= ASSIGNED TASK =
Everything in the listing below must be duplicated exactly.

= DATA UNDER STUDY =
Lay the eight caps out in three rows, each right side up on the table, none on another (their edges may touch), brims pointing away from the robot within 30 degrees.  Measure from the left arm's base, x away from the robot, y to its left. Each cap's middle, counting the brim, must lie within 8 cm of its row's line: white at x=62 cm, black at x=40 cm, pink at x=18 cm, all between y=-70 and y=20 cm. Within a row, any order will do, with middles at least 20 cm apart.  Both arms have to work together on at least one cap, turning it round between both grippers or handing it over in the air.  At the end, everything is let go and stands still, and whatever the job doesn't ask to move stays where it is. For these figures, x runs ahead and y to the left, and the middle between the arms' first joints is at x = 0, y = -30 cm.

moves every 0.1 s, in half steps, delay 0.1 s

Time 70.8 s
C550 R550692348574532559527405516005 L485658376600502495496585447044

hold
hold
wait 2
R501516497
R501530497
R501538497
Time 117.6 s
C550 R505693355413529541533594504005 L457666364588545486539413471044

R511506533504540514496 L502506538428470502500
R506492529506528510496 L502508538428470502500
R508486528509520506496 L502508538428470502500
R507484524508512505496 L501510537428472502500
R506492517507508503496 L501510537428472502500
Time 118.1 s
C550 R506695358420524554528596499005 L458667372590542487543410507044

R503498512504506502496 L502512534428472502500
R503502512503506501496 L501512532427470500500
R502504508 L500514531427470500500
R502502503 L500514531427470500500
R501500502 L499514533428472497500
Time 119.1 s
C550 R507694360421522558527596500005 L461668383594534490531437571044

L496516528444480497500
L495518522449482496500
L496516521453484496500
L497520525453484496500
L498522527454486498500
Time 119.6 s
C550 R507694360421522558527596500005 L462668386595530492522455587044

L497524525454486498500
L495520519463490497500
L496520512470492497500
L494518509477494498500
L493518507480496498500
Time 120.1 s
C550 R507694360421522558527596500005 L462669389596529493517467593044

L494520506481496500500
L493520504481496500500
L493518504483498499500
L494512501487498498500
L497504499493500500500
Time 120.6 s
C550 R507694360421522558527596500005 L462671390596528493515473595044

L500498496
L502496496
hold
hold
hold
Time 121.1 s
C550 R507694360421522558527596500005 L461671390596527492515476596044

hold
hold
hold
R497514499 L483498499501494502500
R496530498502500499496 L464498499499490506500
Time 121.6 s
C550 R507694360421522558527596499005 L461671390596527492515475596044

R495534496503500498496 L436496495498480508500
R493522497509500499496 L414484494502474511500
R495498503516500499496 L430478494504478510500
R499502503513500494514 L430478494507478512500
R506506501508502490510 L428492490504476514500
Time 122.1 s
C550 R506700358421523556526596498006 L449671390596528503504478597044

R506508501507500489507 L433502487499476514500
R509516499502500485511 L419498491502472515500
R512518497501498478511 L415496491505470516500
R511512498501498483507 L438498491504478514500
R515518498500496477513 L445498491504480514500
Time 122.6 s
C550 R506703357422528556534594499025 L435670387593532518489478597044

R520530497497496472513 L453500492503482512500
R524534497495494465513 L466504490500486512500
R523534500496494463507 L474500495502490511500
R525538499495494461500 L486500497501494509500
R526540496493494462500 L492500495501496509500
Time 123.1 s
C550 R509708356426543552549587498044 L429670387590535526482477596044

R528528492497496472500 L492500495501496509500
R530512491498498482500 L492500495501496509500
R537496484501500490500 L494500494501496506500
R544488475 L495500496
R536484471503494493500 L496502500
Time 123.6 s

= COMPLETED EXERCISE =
Lay the eight caps out in three rows, each right side up on the table, none on another (their edges may touch), brims pointing away from the robot within 30 degrees.  Measure from the left arm's base, x away from the robot, y to its left. Each cap's middle, counting the brim, must lie within 8 cm of its row's line: white at x=62 cm, black at x=40 cm, pink at x=18 cm, all between y=-70 and y=20 cm. Within a row, any order will do, with middles at least 20 cm apart.  Both arms have to work together on at least one cap, turning it round between both grippers or handing it over in the air.  At the end, everything is let go and stands still, and whatever the job doesn't ask to move stays where it is. For these figures, x runs ahead and y to the left, and the middle between the arms' first joints is at x = 0, y = -30 cm.

moves every 0.1 s, in half steps, delay 0.1 s

Time 70.8 s
C550 R550692348574532559527405516005 L485658376600502495496585447044

hold
hold
wait 2
R501516497
R501530497
R501538497
Time 117.6 s
C550 R505693355413529541533594504005 L457666364588545486539413471044

R511506533504540514496 L502506538428470502500
R506492529506528510496 L502508538428470502500
R508486528509520506496 L502508538428470502500
R507484524508512505496 L501510537428472502500
R506492517507508503496 L501510537428472502500
Time 118.1 s
C550 R506695358420524554528596499005 L458667372590542487543410507044

R503498512504506502496 L502512534428472502500
R503502512503506501496 L501512532427470500500
R502504508 L500514531427470500500
R502502503 L500514531427470500500
R501500502 L499514533428472497500
Time 119.1 s
C550 R507694360421522558527596500005 L461668383594534490531437571044

L496516528444480497500
L495518522449482496500
L496516521453484496500
L497520525453484496500
L498522527454486498500
Time 119.6 s
C550 R507694360421522558527596500005 L462668386595530492522455587044

L497524525454486498500
L495520519463490497500
L496520512470492497500
L494518509477494498500
L493518507480496498500
Time 120.1 s
C550 R507694360421522558527596500005 L462669389596529493517467593044

L494520506481496500500
L493520504481496500500
L493518504483498499500
L494512501487498498500
L497504499493500500500
Time 120.6 s
C550 R507694360421522558527596500005 L462671390596528493515473595044

L500498496
L502496496
hold
hold
hold
Time 121.1 s
C550 R507694360421522558527596500005 L461671390596527492515476596044

hold
hold
hold
R497514499 L483498499501494502500
R496530498502500499496 L464498499499490506500
Time 121.6 s
C550 R507694360421522558527596499005 L461671390596527492515475596044

R495534496503500498496 L436496495498480508500
R493522497509500499496 L414484494502474511500
R495498503516500499496 L430478494504478510500
R499502503513500494514 L430478494507478512500
R506506501508502490510 L428492490504476514500
Time 122.1 s
C550 R506700358421523556526596498006 L449671390596528503504478597044

R506508501507500489507 L433502487499476514500
R509516499502500485511 L419498491502472515500
R512518497501498478511 L415496491505470516500
R511512498501498483507 L438498491504478514500
R515518498500496477513 L445498491504480514500
Time 122.6 s
C550 R506703357422528556534594499025 L435670387593532518489478597044

R520530497497496472513 L453500492503482512500
R524534497495494465513 L466504490500486512500
R523534500496494463507 L474500495502490511500
R525538499495494461500 L486500497501494509500
R526540496493494462500 L492500495501496509500
Time 123.1 s
C550 R509708356426543552549587498044 L429670387590535526482477596044

R528528492497496472500 L492500495501496509500
R530512491498498482500 L492500495501496509500
R537496484501500490500 L494500494501496506500
R544488475 L495500496
R536484471503494493500 L496502500
Time 123.6 s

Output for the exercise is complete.